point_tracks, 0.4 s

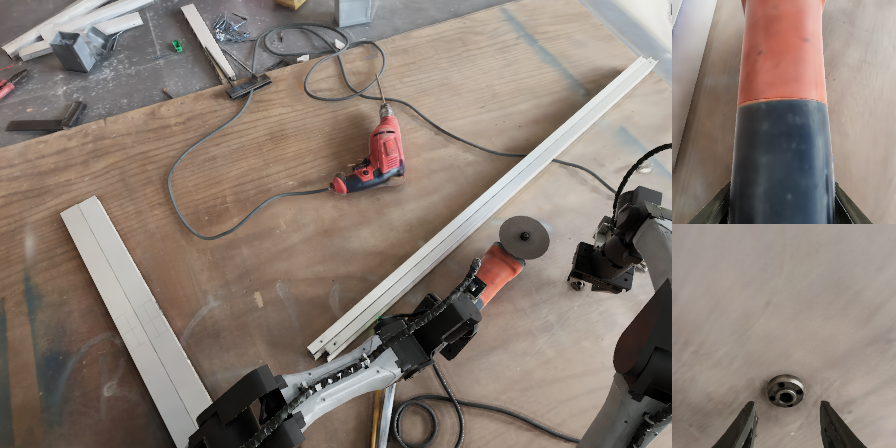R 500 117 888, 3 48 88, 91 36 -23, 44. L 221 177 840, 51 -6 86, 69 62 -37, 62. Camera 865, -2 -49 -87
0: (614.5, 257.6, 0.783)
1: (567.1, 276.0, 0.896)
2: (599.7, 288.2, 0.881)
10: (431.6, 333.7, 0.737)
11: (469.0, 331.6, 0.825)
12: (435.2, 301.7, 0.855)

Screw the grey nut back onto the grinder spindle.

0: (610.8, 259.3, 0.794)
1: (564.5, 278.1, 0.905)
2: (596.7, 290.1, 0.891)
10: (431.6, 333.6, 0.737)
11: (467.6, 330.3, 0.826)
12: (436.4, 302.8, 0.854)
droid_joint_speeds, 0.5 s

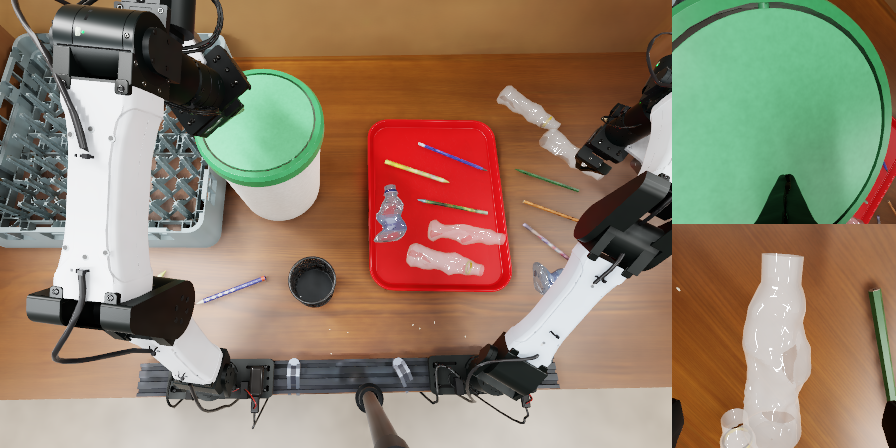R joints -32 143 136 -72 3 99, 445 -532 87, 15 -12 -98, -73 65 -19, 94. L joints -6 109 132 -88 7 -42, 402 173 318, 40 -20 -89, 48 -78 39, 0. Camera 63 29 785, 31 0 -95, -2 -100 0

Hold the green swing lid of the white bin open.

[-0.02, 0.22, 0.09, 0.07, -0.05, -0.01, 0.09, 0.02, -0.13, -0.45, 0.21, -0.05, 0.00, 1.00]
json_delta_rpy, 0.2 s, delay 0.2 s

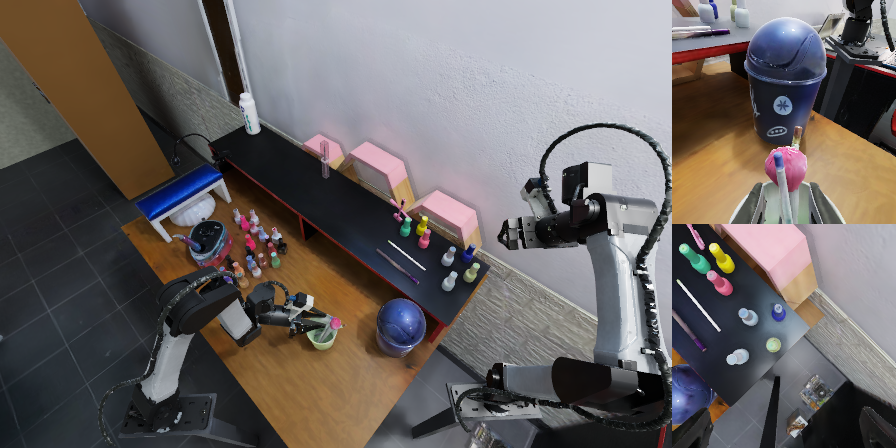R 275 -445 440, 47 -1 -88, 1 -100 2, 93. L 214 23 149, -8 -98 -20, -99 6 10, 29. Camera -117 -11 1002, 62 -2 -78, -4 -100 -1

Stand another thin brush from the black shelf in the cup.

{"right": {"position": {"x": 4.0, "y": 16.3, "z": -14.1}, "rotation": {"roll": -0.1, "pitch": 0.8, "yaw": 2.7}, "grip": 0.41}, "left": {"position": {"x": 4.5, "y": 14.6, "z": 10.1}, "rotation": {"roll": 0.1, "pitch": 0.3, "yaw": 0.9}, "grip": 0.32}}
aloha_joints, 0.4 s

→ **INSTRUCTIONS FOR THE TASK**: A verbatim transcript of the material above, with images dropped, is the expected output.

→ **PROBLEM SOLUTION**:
point_tracks, 0.4 s

R 500 117 888, 3 48 88, 91 36 -23, 44. L 221 177 840, 51 -6 86, 69 62 -37, 62. Camera 865, -2 -49 -87
0: (614.5, 257.6, 0.783)
1: (567.1, 276.0, 0.896)
2: (599.7, 288.2, 0.881)
10: (431.6, 333.7, 0.737)
11: (469.0, 331.6, 0.825)
12: (435.2, 301.7, 0.855)

Screw the grey nut back onto the grinder spindle.

0: (610.8, 259.3, 0.794)
1: (564.5, 278.1, 0.905)
2: (596.7, 290.1, 0.891)
10: (431.6, 333.6, 0.737)
11: (467.6, 330.3, 0.826)
12: (436.4, 302.8, 0.854)
droid_joint_speeds, 0.5 s

R joints -32 143 136 -72 3 99, 445 -532 87, 15 -12 -98, -73 65 -19, 94. L joints -6 109 132 -88 7 -42, 402 173 318, 40 -20 -89, 48 -78 39, 0. Camera 63 29 785, 31 0 -95, -2 -100 0

Hold the green swing lid of the white bin open.

[-0.02, 0.22, 0.09, 0.07, -0.05, -0.01, 0.09, 0.02, -0.13, -0.45, 0.21, -0.05, 0.00, 1.00]
json_delta_rpy, 0.2 s, delay 0.2 s

R 275 -445 440, 47 -1 -88, 1 -100 2, 93. L 214 23 149, -8 -98 -20, -99 6 10, 29. Camera -117 -11 1002, 62 -2 -78, -4 -100 -1

Stand another thin brush from the black shelf in the cup.

{"right": {"position": {"x": 4.0, "y": 16.3, "z": -14.1}, "rotation": {"roll": -0.1, "pitch": 0.8, "yaw": 2.7}, "grip": 0.41}, "left": {"position": {"x": 4.5, "y": 14.6, "z": 10.1}, "rotation": {"roll": 0.1, "pitch": 0.3, "yaw": 0.9}, "grip": 0.32}}
aloha_joints, 0.4 s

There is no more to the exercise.